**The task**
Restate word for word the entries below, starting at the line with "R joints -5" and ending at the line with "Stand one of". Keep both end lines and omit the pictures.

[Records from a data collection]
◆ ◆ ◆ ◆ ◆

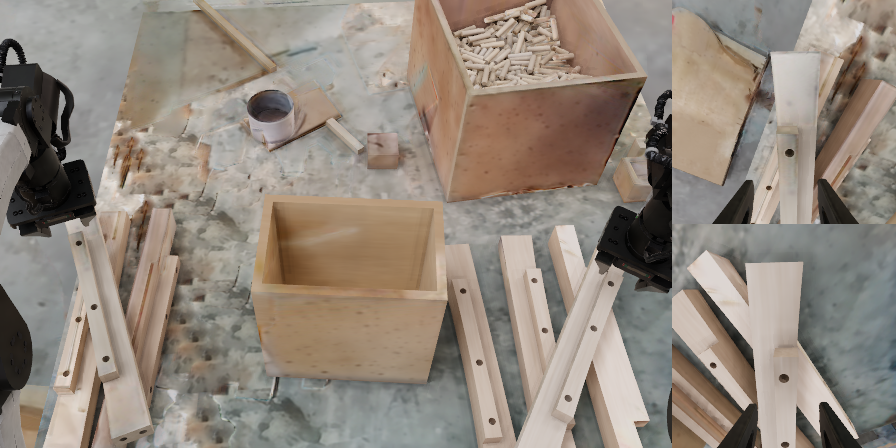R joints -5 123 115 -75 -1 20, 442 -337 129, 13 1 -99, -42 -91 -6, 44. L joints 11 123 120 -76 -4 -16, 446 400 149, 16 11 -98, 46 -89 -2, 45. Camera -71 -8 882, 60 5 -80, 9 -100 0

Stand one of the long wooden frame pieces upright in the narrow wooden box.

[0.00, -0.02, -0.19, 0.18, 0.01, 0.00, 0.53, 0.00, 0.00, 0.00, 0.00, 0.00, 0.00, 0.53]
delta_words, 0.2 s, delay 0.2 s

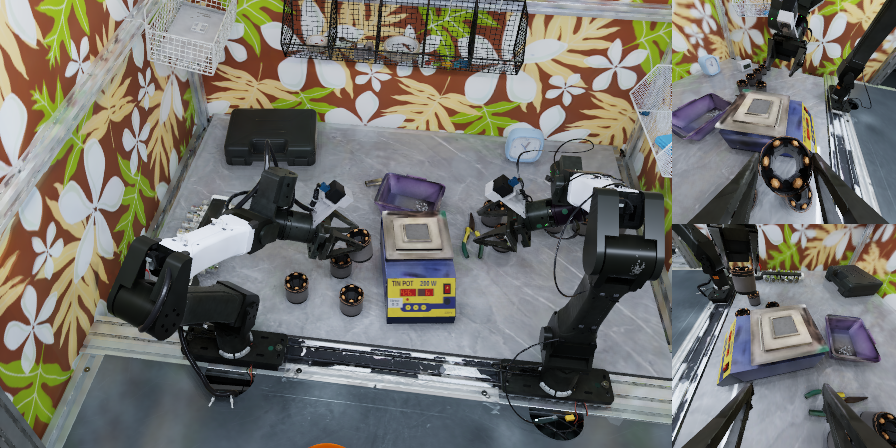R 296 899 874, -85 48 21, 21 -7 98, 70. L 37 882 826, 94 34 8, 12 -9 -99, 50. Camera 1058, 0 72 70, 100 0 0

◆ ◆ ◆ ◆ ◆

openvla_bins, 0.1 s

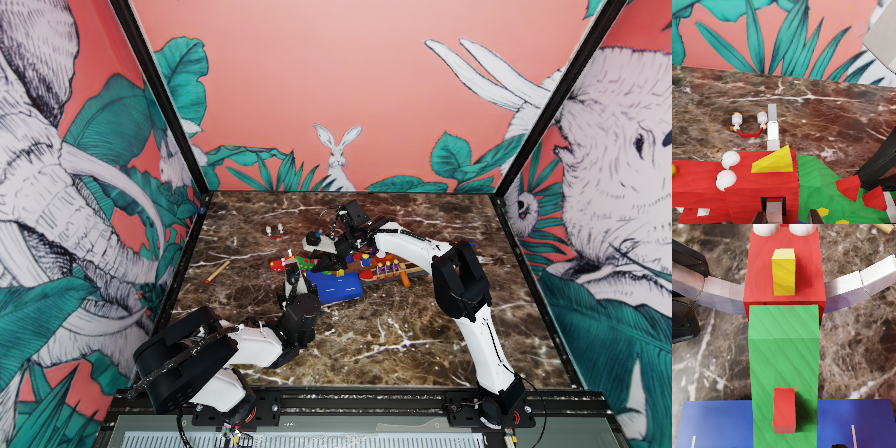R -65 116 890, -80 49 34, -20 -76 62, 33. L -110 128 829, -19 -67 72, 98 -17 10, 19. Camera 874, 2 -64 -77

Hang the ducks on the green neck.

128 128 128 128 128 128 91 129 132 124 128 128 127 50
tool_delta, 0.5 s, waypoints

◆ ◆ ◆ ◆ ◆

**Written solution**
R joints -5 123 115 -75 -1 20, 442 -337 129, 13 1 -99, -42 -91 -6, 44. L joints 11 123 120 -76 -4 -16, 446 400 149, 16 11 -98, 46 -89 -2, 45. Camera -71 -8 882, 60 5 -80, 9 -100 0

Stand one of the long wooden frame pieces upright in the narrow wooden box.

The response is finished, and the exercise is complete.